Noise and temperature also play significant roles. Traffic noise fragments sleep cycles, pulling you into lighter stages even if you don’t fully wake up. A cool, dark, quiet room isn’t just comfortable. It’s the foundation for maintaining the full progression through all four stages without interruption.

How to Support All Sleep Stages

Since no single stage is “best,” the most effective approach is removing barriers that disrupt your natural sleep cycle rather than trying to engineer more of one stage. Your brain already knows how to allocate time across stages. It just needs the conditions to do so.

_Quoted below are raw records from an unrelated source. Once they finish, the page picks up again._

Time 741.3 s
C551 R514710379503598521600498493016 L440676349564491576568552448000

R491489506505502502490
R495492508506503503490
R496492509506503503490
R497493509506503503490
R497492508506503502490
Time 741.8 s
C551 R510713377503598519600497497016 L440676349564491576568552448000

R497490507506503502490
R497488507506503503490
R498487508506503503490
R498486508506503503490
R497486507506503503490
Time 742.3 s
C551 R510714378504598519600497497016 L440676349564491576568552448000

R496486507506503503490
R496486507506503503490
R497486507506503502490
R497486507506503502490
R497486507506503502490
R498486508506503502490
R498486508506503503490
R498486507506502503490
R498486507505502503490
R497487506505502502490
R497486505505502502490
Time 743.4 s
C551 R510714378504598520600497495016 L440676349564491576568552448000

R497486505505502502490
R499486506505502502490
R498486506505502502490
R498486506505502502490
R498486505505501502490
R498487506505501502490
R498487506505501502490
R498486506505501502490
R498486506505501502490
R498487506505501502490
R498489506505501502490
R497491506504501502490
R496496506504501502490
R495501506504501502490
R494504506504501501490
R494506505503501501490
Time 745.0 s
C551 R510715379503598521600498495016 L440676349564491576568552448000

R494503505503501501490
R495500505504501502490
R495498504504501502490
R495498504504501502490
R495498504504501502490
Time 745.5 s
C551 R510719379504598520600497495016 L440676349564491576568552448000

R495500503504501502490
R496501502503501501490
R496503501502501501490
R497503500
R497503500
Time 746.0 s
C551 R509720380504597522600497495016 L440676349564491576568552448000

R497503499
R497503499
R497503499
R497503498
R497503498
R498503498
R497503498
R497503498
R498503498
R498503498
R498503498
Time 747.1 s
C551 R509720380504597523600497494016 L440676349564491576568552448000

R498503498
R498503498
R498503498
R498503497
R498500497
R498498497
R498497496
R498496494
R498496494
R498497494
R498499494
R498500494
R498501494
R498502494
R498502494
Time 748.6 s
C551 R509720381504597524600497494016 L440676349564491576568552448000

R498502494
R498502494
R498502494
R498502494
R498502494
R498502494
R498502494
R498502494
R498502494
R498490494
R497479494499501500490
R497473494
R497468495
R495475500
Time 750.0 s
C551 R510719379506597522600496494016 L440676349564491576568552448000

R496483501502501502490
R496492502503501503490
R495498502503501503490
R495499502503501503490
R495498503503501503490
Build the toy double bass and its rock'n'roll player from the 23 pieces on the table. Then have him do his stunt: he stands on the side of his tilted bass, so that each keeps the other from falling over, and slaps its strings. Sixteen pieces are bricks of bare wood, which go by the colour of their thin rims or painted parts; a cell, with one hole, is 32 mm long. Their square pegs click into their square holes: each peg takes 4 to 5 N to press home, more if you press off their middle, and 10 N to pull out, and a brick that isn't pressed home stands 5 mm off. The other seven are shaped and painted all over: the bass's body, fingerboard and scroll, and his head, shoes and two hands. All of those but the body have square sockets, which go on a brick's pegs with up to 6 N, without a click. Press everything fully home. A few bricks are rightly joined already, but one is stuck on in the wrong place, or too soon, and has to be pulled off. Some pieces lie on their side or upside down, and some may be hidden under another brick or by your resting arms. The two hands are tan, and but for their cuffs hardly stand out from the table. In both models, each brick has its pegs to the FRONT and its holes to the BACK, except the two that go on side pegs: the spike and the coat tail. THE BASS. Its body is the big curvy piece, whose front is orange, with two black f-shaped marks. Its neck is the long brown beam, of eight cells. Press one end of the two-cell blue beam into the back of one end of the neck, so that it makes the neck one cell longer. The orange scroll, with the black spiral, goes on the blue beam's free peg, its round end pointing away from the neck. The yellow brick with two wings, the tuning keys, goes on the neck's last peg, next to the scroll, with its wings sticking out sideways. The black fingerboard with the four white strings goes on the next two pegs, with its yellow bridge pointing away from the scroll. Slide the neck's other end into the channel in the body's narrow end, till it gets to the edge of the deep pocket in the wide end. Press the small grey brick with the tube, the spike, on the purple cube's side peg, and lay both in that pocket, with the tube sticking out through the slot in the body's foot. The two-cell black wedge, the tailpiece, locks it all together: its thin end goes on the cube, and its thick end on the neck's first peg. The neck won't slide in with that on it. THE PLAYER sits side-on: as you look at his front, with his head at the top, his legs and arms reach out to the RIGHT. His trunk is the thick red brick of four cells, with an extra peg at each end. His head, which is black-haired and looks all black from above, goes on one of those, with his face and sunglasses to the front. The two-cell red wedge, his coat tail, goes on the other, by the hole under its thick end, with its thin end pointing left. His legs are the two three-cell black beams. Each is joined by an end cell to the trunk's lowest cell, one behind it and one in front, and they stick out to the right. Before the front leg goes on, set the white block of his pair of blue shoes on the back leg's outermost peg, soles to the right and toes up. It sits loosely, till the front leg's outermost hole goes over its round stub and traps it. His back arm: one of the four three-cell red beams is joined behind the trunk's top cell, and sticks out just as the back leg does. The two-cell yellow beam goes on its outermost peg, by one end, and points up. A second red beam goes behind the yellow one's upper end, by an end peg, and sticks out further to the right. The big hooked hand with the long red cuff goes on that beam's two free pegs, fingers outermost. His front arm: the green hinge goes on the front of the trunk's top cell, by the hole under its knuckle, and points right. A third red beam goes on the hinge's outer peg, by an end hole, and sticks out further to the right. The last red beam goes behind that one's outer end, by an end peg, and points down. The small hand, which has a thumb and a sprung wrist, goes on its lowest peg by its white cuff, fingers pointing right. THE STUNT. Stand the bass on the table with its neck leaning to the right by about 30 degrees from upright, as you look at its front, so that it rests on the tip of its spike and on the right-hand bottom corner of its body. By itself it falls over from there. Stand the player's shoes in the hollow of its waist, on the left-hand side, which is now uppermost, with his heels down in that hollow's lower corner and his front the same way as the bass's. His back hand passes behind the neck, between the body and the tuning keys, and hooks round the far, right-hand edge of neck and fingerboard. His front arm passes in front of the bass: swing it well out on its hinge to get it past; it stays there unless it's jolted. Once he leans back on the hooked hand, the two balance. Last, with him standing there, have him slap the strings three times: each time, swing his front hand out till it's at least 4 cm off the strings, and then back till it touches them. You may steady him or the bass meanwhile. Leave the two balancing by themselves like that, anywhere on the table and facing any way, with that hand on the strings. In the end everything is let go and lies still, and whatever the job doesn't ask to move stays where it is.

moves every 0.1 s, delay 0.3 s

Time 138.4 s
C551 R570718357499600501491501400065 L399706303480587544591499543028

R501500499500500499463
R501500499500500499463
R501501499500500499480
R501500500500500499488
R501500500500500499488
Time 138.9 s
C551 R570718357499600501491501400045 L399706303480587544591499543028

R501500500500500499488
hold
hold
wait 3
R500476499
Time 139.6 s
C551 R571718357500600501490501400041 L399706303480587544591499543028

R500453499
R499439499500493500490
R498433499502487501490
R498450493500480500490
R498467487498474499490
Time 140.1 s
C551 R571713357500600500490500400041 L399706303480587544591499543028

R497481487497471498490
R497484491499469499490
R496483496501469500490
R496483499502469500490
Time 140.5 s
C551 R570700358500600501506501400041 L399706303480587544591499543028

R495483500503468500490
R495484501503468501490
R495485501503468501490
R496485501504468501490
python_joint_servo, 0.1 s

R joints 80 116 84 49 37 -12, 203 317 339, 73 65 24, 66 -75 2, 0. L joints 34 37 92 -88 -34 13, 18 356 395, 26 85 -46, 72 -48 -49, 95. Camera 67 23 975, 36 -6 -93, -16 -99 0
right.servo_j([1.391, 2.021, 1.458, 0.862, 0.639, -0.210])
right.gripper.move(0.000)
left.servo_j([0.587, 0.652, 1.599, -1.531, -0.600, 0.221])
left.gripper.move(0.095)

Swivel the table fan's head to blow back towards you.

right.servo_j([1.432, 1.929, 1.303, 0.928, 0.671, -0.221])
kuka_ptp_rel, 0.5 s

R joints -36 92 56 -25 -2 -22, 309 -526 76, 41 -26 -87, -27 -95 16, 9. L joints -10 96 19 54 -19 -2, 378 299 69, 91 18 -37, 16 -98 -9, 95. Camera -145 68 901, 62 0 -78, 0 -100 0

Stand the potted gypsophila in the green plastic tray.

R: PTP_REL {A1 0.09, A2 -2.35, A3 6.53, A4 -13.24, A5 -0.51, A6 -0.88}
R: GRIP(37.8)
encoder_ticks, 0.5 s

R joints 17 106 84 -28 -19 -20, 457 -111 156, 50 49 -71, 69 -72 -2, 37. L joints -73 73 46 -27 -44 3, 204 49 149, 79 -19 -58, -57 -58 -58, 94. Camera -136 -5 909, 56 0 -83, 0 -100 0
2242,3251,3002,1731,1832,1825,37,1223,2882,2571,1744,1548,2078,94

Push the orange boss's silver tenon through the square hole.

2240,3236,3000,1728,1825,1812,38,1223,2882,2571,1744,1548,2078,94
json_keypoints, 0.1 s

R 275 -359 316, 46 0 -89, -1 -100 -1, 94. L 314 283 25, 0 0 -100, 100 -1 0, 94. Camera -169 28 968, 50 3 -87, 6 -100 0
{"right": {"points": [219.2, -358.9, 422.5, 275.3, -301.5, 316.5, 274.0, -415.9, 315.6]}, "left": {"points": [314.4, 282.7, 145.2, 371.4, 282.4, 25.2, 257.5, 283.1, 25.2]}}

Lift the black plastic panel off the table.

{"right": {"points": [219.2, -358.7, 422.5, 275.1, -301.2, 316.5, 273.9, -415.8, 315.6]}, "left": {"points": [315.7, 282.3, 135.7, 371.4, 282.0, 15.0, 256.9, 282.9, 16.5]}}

  • Keep a consistent sleep window. Going to bed and waking up at roughly the same time lets your body front-load deep sleep and back-load REM without either getting cut short.
  • Limit alcohol, especially within three hours of bedtime. Even moderate drinking reshapes your sleep architecture, suppressing REM and increasing light, fragmented sleep in the second half of the night.
  • Reduce light exposure in the evening. Dimming lights and limiting screen use in the hour before bed supports your natural melatonin production and helps you fall asleep faster, preserving those early deep-sleep-rich cycles.
  • Control your bedroom environment. A cool room, blackout curtains or shades, and reduced noise create the conditions for uninterrupted cycling through all four stages.

The best type of sleep is, ultimately, a complete night of it. Deep sleep, REM, and the N2 sleep in between each handle tasks the others cannot replace. Prioritizing one while neglecting the rest leaves real gaps in physical recovery, emotional resilience, and memory. The goal is a full, uninterrupted night where your brain can cycle through all of them naturally.